Alternative Splicing - the New Snake Oil to Explain 'Human Complexity'
We have been noticing increasingly that various bioinformaticians are chasing alternative splicing in RNAseq data. That qualifies as harmless curiosity just by itself, but when one combines it with additional observation that various ENCODE and GTEx clowns are using alternative splicing to ‘explain’ ‘human complexity’, the situation gets worrisome. On the later point, look no further than a paper published by leading ENCODE clown Mike Snyder last year (covered in Human Transcriptome is Extremely Complex and Snyderome is the Most Complex of All).
The problem started in 2001, when the number of protein-coding genes in human genome fell far short of the expected 100,000 to only 25,000. That was comparable to 20,000 genes in measly worm. The observation deflated the ego of a few bad scientists, who had been looking for other explanations of human complexity ever since. Using alternative splicing to turn that 20,000 to 100,000 splice forms is one method, others being declaring the entire genome as ‘biochemically functional’ and talking incessantly about human long non- coding RNA as something marvelous. Sandwalk blog has a full list.
Here’s the latest list of the sorts of things that may salvage your ego if it has been deflated.
1. Alternative Splicing: We may not have many more genes than a fruit fly but our genes can be rearranged in many different ways and this accounts for why we are much more complex. We have only 25,000 genes but through the magic of alternative splicing we can make 100,000 different proteins. That makes us almost ten times more complex than a fruit fly. (Assuming they don’t do alternative splicing.)
2. Small RNAs: Scientists have miscalculated the number of genes by focusing only on protein encoding genes. Our genome actually contains tens of thousands of genes for small regulatory RNAs. These small RNA molecules combine in very complex ways to control the expression of the more traditional genes. This extra layer of complexity, not found in simple organisms, is what explains the Deflated Ego Problem.
3. Pseudogenes: The human genome contains thousands of apparently inactive genes called pseudogenes. Many of these genes are not extinct genes, as is commonly believed. Instead, they are genes-in-waiting. The complexity of humans is explained by invoking ways of tapping into this reserve to create new genes very quickly.
4. Transposons: The human genome is full of transposons but most scientists ignore them and don’t count them in the number of genes. However, transposons are constantly jumping around in the genome and when they land next to a gene they can change it or cause it to be expressed differently. This vast pool of transposons makes our genome much more complicated than that of the simple species. This genome complexity is what’s responsible for making humans more complex.

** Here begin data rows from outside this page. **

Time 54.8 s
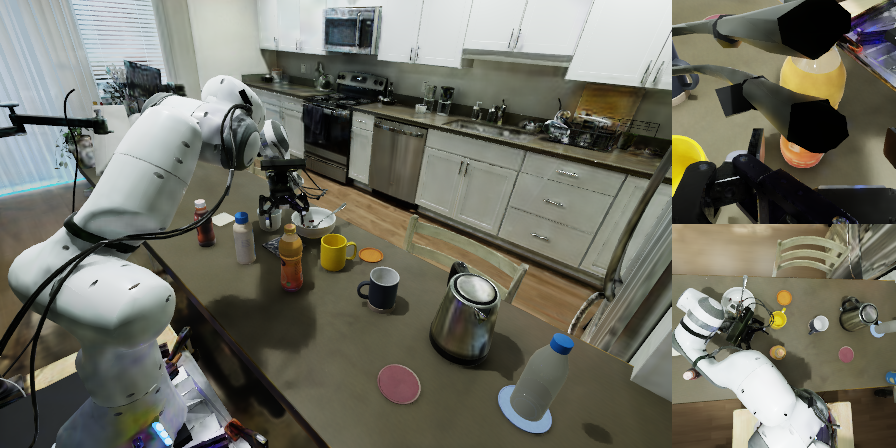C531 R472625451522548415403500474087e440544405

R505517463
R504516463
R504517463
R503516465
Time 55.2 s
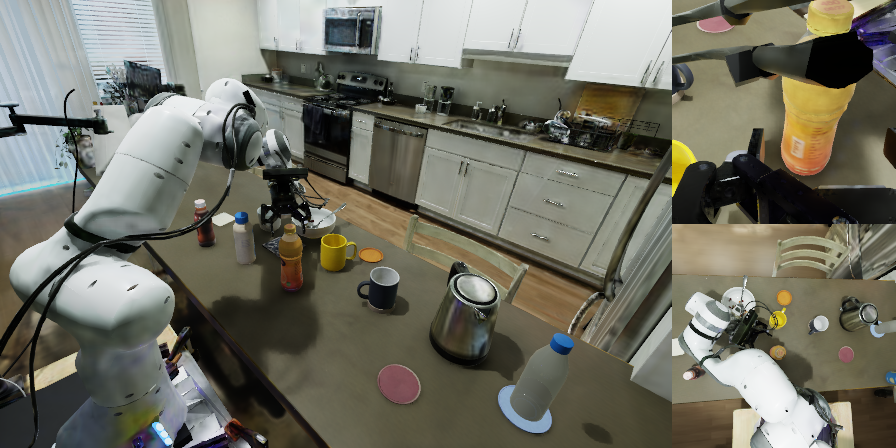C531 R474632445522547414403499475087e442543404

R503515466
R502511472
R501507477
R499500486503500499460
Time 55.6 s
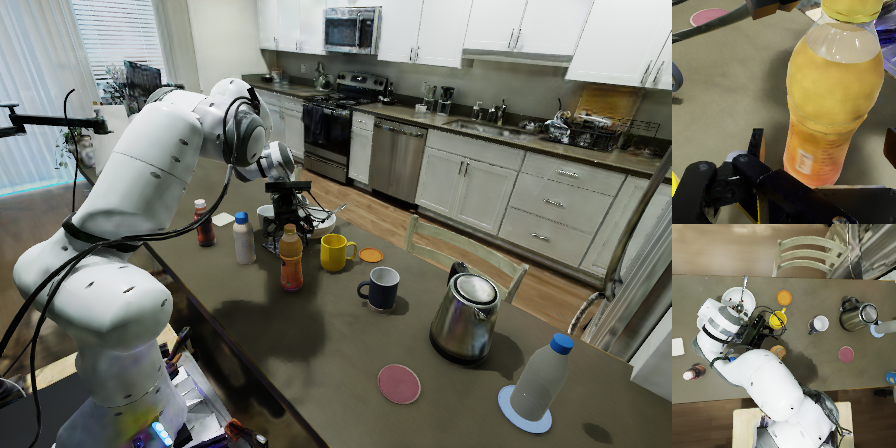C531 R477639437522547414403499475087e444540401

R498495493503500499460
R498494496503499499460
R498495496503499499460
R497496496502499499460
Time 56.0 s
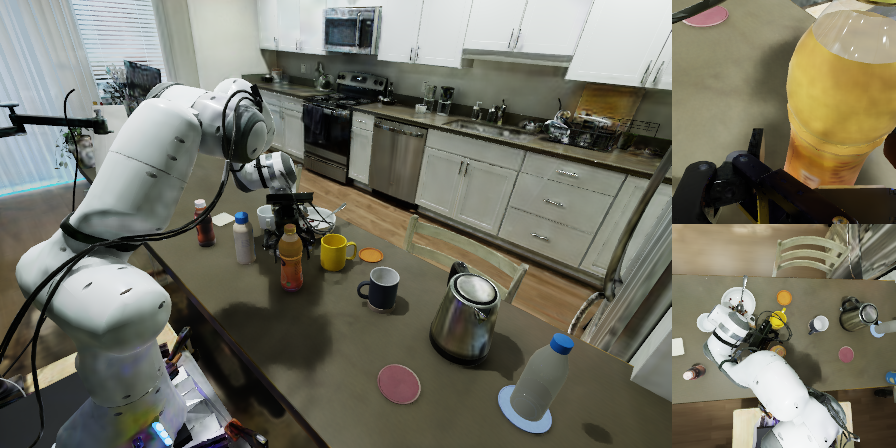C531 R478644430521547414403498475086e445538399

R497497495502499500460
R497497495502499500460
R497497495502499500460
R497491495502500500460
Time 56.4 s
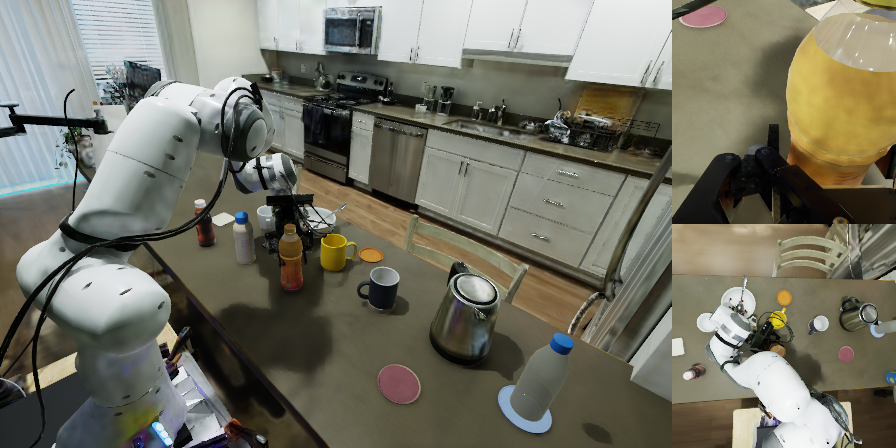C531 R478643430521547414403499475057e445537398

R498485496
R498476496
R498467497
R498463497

5. Regulatory Sequences: The human genome is huge compared to those of the simple species. All this extra DNA is due to increases in the number of regulatory sequences that control gene expression. We don’t have many more protein-encoding regions but we have a much more complex system of regulating the expression of proteins. Thus, the fact that we are more complex than a fruit fly is not due to more genes but to more complex systems of regulation.
6. The Unspecified Anti-Junk Argument: We don’t know exactly how to explain the Deflated Ego Problem but it must have something to do with so-called “junk” DNA. There’s more and more evidence that junk DNA has a function. It’s almost certain that there’s something hidden in the extra-genic DNA that will explain our complexity. We’ll find it eventually.
7. Post-translational Modification: Proteins can be extensively modified in various ways after they are synthesized. The modifications, such as phosphorylation, glycosylation, editing, etc., give rise to variants with different functions. In this way, the 25,000 primary protein products can actually be modified to make a set of enzymes with several hundred thousand different functions. That explains why we are so much more complicated than worms even though we have similar numbers of genes.
What, then, is the explanation of ‘human complexity’? The answer is none. Humans are no more complex than most other animals.
Getting back to original point, I would be very cautious about reading too much from alternative splicing data in RNAseq, unless backed by other biochemical confirmations.